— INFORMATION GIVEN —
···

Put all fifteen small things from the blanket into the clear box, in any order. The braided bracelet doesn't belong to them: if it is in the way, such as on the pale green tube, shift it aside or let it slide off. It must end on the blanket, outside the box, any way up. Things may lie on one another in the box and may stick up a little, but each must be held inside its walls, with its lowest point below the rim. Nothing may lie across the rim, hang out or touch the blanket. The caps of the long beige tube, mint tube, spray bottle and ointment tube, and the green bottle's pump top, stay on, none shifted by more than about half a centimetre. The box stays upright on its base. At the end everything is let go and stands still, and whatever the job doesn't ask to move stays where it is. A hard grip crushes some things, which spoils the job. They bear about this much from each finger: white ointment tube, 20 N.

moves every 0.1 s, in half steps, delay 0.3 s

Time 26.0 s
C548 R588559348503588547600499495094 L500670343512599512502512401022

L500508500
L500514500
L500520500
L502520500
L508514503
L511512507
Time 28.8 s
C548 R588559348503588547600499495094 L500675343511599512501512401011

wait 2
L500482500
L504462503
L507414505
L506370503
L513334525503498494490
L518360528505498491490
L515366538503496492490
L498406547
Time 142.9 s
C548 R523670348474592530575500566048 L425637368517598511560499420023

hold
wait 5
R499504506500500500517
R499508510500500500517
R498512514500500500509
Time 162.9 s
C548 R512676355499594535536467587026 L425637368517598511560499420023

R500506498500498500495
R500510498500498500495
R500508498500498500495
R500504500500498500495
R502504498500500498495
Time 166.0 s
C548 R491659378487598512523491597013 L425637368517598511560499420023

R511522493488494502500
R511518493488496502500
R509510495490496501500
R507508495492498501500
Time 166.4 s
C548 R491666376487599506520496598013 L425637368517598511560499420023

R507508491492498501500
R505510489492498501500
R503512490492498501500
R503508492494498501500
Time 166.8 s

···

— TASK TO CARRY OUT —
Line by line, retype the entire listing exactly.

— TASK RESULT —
Put all fifteen small things from the blanket into the clear box, in any order. The braided bracelet doesn't belong to them: if it is in the way, such as on the pale green tube, shift it aside or let it slide off. It must end on the blanket, outside the box, any way up. Things may lie on one another in the box and may stick up a little, but each must be held inside its walls, with its lowest point below the rim. Nothing may lie across the rim, hang out or touch the blanket. The caps of the long beige tube, mint tube, spray bottle and ointment tube, and the green bottle's pump top, stay on, none shifted by more than about half a centimetre. The box stays upright on its base. At the end everything is let go and stands still, and whatever the job doesn't ask to move stays where it is. A hard grip crushes some things, which spoils the job. They bear about this much from each finger: white ointment tube, 20 N.

moves every 0.1 s, in half steps, delay 0.3 s

Time 26.0 s
C548 R588559348503588547600499495094 L500670343512599512502512401022

L500508500
L500514500
L500520500
L502520500
L508514503
L511512507
Time 28.8 s
C548 R588559348503588547600499495094 L500675343511599512501512401011

wait 2
L500482500
L504462503
L507414505
L506370503
L513334525503498494490
L518360528505498491490
L515366538503496492490
L498406547
Time 142.9 s
C548 R523670348474592530575500566048 L425637368517598511560499420023

hold
wait 5
R499504506500500500517
R499508510500500500517
R498512514500500500509
Time 162.9 s
C548 R512676355499594535536467587026 L425637368517598511560499420023

R500506498500498500495
R500510498500498500495
R500508498500498500495
R500504500500498500495
R502504498500500498495
Time 166.0 s
C548 R491659378487598512523491597013 L425637368517598511560499420023

R511522493488494502500
R511518493488496502500
R509510495490496501500
R507508495492498501500
Time 166.4 s
C548 R491666376487599506520496598013 L425637368517598511560499420023

R507508491492498501500
R505510489492498501500
R503512490492498501500
R503508492494498501500
Time 166.8 s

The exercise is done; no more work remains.